Grass buffer strips are one of the intervention mechanisms to reduce sediment and P loading within watersheds (Burt et al. 1996; Dorioze et al. 2006). Research based on experimental runoff plots with integrated grass/tree filter strips indicated a reduction of 40% runoff, 87% TSS, and 64% DP (Duchemen and Hogue 2009). Large grass strips can be installed at the saturated valley bottoms. Thus, enclosures that are being implemented in valley bottoms currently to prevent gully erosion will decrease the non-point source of P as well. This type of intervention has the capability of reducing runoff energy, therefore reducing the transportation capacity of sediment and nutrients (Rose et al. 2002). In addition, vegetative strips filter out the sediment and consequently the associated nutrients (i.e., P). However, given that grasslands are frequently communal grazing lands, changing these grazing lands into exclosures could be a viable way improving soil fertility (Mekuria and Aynekulu 2013) by reducing the nutrient outflow from the bottom part of the watersheds.

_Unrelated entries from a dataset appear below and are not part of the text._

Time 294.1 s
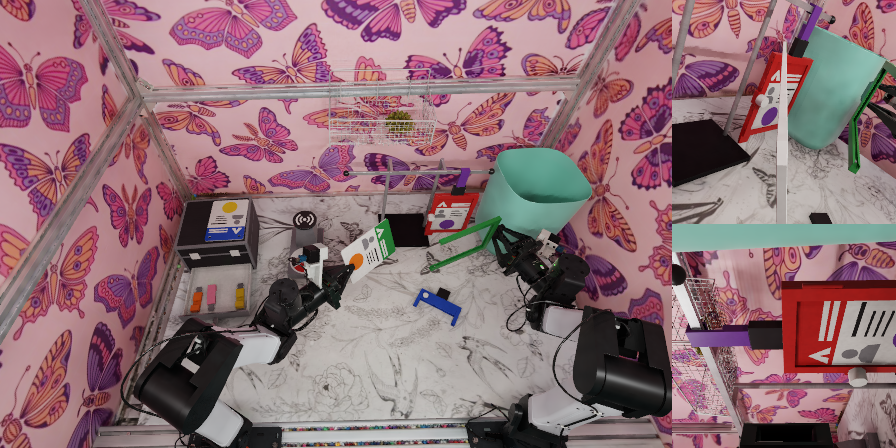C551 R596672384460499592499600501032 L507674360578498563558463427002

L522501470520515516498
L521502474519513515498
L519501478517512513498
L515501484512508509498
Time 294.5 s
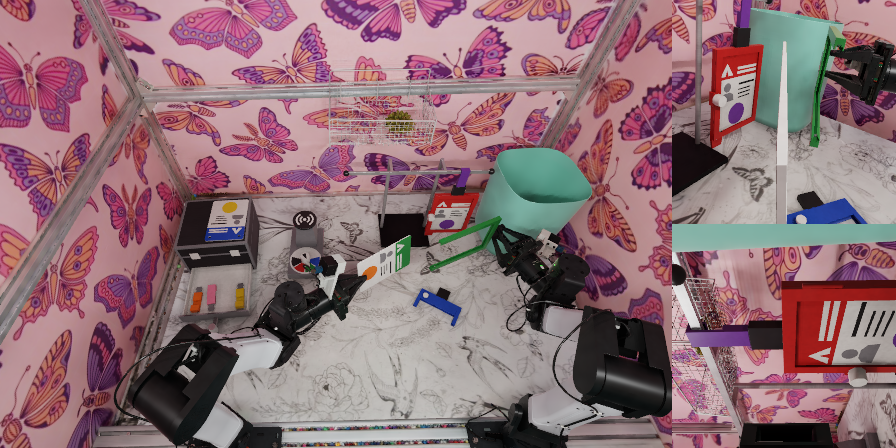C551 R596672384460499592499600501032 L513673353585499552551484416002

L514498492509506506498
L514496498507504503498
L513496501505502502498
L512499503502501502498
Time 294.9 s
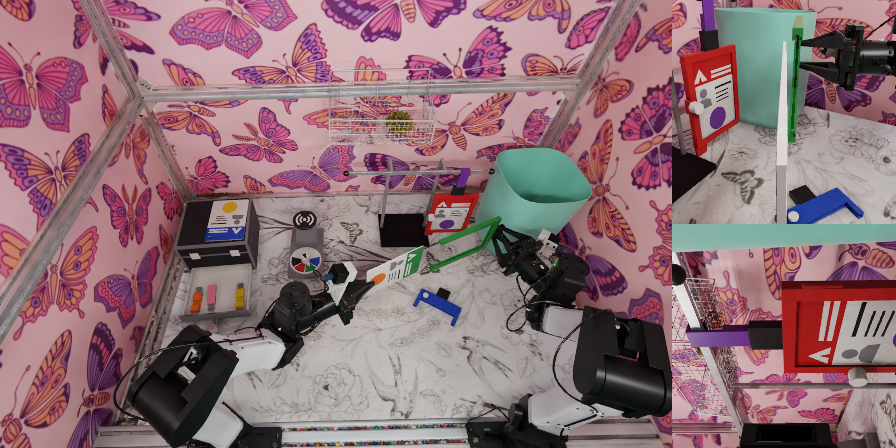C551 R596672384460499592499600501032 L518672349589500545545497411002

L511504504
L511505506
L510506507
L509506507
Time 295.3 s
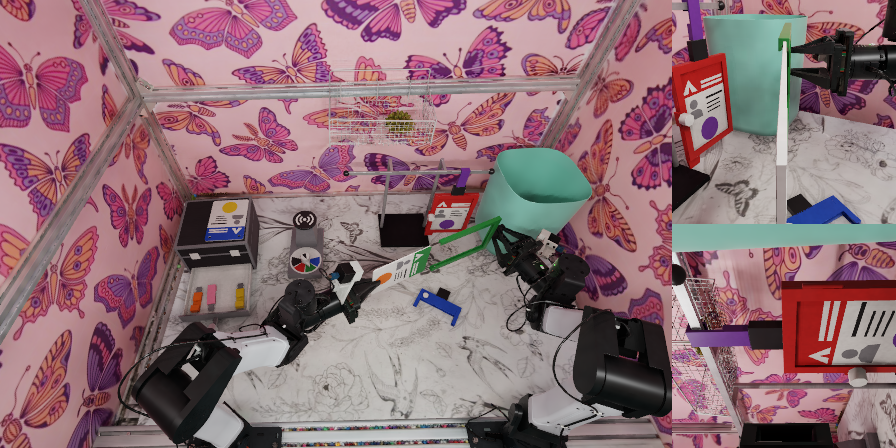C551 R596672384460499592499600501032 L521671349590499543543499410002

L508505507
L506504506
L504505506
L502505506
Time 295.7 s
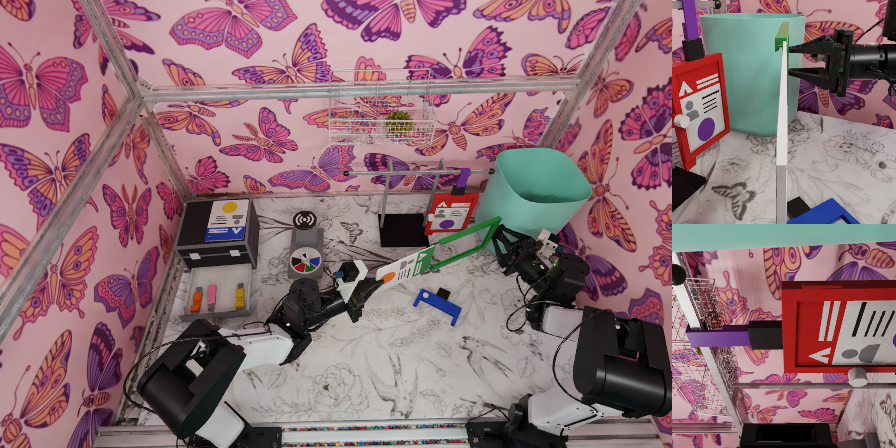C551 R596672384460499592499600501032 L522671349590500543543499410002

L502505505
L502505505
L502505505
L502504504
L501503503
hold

Another potential sediment and DP source are the sensitive gulley-forming areas and expansion of existing gullies. A review of available studies shows that physical intervention mechanisms such as check dams do not stop already existing gullies from expanding or reduce gully formation in Lake Tana basin (Langendoen et al. 2014). In drier parts of northern Ethiopia where physical infrastructure such as check dams are used, a resulting reduction of sediment loading has occurred (Zegeye et al. 2016). Another technique suggested by Zegeye et al. (2016) is to lower the level of the local water table by vegetating those areas with appropriate plants like vetiver grasses. In addition, vetiver grasses on the side of the gulley could aid in physically stabilizing the soil matrix and decrease gulley head cuts when the water table rises. The approach suggested by Langendoen et al. (2014) on bank stabilization using location identification models and the rehabilitation of active gullies (Ayele et al. 2014) could be potential solutions for Awramba and other watershed, given their success rate in other Ethiopian highlands.

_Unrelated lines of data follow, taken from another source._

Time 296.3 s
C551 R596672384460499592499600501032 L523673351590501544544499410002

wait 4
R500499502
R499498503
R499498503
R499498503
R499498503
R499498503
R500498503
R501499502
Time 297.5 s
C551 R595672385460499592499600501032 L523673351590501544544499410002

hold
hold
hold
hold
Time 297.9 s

Implementing appropriate interventions to reduce runoff by targeting the high runoff source generating area, controlling the potential gulley-forming areas, and rehabilitating existing gullies are likely to be crucial tools to reduce non-point source sediment and P in the Lake Tana basin. Ultimately, it will help to safeguard future possible eutrophication of Lake Tana. In addition, after implementing the interventions based on the source areas identified so far, there are mainly two tasks that need to be executed to achieve the desired reduction: (1) intervention mechanisms with regular monitoring and evaluation and (2) nutrient management strategies to assess the sustainability of this management practice must be in place very soon.

4 Conclusions

The three modules of the PED-W (water balance, sediment, and P) model simulated the stream flow, sediment, PP, and DP reasonable well resulting in an acceptable model performance. The sediment model which has been modified from the existing erosion model accounts for moisture condition of the soil rather than utilizing soil-related complex parameters. This would likely simplify the sediment model since the moisture of soil can be derived from rainfall and evapotranspiration data. The study has also indicated the possibility of prediction dissolved and particulate P loads separately for specific address of the sources of eutrophication. Unlike the traditional way of putting the watershed alterations in the uphill section of the watershed, this study has devised or provided methodology to look at other source areas based on observations and PED-WM. Therefore, incorporating BMPs for installing in these source areas would reduce the non-point source loads from the watershed and could minimize the future surface water pollution in the region.